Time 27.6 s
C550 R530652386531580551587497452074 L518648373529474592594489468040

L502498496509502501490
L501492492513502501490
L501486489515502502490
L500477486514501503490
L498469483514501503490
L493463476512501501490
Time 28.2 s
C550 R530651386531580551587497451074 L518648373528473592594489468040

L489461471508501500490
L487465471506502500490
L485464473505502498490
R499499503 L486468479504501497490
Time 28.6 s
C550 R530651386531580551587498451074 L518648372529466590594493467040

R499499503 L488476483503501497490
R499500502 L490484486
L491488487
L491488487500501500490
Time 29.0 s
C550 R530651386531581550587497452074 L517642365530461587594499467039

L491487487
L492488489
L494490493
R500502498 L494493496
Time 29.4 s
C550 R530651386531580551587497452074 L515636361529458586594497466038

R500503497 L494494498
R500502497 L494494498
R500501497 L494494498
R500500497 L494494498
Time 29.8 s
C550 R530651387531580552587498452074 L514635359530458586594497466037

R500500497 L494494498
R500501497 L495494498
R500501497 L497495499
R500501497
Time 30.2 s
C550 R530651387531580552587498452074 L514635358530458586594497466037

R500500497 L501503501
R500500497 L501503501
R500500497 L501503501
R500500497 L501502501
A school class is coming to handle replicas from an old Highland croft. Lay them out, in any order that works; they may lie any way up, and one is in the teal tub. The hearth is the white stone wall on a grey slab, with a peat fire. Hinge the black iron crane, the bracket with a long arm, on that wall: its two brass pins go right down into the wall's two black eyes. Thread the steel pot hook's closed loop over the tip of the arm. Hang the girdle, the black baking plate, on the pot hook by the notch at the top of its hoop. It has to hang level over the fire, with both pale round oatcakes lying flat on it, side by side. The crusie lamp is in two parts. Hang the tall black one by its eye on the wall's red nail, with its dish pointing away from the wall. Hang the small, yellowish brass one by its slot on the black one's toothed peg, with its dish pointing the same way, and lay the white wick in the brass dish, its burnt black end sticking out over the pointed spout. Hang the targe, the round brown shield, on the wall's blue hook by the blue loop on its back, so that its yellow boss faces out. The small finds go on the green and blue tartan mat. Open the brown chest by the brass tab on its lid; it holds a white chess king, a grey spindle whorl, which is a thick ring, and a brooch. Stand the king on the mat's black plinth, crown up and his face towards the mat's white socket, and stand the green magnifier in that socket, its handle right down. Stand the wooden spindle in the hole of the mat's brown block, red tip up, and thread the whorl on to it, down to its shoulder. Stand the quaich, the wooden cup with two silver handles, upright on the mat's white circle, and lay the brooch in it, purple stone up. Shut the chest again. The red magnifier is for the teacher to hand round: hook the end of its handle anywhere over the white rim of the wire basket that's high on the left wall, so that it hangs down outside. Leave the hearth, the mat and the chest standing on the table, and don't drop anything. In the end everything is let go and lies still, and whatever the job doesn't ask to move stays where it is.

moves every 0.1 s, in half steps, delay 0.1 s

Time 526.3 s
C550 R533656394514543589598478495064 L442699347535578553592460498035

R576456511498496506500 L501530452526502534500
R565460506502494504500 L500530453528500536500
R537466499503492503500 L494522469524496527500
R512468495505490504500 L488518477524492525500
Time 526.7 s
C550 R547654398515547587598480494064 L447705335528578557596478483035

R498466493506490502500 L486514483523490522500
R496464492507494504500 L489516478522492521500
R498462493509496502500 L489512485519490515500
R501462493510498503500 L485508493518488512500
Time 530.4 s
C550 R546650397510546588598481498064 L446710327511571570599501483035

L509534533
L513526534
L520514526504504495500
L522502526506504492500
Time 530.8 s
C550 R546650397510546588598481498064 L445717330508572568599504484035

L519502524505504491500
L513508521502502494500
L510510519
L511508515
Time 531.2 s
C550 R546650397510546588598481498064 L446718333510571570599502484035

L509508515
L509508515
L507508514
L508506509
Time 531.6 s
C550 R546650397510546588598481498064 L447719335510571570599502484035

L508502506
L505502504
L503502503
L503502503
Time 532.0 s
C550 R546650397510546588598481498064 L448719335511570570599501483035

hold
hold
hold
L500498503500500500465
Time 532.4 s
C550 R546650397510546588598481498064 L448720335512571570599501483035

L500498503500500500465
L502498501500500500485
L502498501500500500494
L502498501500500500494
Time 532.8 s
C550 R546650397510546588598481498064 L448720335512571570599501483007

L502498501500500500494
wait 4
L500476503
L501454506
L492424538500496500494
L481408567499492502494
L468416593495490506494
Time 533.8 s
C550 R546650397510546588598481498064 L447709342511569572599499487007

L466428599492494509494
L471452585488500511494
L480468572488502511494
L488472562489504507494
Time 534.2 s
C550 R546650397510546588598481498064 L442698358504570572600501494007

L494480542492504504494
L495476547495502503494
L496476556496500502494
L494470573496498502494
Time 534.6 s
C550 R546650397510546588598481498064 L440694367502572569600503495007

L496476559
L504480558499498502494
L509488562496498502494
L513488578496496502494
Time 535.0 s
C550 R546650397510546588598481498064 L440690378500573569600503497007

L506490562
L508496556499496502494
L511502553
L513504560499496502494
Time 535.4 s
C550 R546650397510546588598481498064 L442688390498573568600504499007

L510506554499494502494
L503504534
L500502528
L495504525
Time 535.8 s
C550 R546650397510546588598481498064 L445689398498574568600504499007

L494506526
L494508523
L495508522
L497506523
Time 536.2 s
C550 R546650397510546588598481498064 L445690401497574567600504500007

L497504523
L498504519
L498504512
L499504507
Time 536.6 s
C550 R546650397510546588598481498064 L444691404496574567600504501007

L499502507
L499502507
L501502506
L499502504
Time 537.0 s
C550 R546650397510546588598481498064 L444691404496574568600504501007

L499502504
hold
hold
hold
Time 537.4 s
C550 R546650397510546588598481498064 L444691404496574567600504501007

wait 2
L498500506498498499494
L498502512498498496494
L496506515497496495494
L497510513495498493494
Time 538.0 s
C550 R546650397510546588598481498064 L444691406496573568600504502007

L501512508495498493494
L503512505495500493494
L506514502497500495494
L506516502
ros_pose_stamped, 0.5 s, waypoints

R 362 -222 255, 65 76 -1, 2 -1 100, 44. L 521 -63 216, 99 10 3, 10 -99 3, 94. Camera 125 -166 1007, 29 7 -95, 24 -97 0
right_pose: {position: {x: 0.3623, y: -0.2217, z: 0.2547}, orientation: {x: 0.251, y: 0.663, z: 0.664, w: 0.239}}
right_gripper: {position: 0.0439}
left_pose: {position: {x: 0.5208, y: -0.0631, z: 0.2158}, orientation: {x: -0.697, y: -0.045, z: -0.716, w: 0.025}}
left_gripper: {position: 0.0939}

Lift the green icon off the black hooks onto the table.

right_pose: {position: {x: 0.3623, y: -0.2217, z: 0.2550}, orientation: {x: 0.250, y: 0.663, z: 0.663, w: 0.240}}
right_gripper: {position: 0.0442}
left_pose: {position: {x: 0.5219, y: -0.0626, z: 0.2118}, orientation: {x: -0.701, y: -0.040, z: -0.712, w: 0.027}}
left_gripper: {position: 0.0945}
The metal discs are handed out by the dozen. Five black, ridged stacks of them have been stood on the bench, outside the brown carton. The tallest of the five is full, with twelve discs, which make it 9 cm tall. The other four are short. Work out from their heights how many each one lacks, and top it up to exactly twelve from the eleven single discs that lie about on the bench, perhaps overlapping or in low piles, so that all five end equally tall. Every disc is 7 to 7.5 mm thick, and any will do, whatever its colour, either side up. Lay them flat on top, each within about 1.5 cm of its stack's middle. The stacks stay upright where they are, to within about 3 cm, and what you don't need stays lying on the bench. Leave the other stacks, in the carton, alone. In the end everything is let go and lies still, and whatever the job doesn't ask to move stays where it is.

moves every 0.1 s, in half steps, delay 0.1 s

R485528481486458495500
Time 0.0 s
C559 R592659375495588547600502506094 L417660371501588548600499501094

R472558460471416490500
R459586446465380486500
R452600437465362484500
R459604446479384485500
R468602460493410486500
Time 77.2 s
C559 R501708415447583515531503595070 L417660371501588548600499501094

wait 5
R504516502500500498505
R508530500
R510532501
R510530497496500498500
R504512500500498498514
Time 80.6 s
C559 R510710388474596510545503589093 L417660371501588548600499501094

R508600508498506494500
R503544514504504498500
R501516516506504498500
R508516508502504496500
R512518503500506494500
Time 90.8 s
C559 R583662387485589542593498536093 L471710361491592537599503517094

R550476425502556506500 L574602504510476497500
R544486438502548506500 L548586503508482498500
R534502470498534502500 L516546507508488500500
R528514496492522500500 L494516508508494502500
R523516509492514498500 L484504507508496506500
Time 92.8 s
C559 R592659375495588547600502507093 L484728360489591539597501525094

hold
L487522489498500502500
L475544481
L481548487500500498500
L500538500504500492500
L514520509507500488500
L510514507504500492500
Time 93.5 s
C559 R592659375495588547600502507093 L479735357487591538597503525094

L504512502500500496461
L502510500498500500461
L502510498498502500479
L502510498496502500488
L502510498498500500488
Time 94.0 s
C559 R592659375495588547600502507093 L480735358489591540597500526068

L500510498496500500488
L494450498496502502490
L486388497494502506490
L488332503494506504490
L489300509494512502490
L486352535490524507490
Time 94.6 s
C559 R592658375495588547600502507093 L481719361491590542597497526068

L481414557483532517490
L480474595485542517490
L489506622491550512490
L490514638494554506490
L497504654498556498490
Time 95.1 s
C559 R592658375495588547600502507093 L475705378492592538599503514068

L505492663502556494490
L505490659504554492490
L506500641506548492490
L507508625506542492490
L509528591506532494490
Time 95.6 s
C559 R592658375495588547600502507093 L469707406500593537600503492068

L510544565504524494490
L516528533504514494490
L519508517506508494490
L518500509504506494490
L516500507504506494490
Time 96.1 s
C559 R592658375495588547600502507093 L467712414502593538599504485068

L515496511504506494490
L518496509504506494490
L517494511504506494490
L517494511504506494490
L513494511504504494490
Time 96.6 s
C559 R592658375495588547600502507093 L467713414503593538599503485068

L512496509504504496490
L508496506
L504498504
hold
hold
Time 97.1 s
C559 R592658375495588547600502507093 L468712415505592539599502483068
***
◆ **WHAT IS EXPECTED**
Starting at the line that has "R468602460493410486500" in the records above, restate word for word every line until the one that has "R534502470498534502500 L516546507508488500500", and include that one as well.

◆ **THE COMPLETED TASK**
R468602460493410486500
Time 77.2 s
C559 R501708415447583515531503595070 L417660371501588548600499501094

wait 5
R504516502500500498505
R508530500
R510532501
R510530497496500498500
R504512500500498498514
Time 80.6 s
C559 R510710388474596510545503589093 L417660371501588548600499501094

R508600508498506494500
R503544514504504498500
R501516516506504498500
R508516508502504496500
R512518503500506494500
Time 90.8 s
C559 R583662387485589542593498536093 L471710361491592537599503517094

R550476425502556506500 L574602504510476497500
R544486438502548506500 L548586503508482498500
R534502470498534502500 L516546507508488500500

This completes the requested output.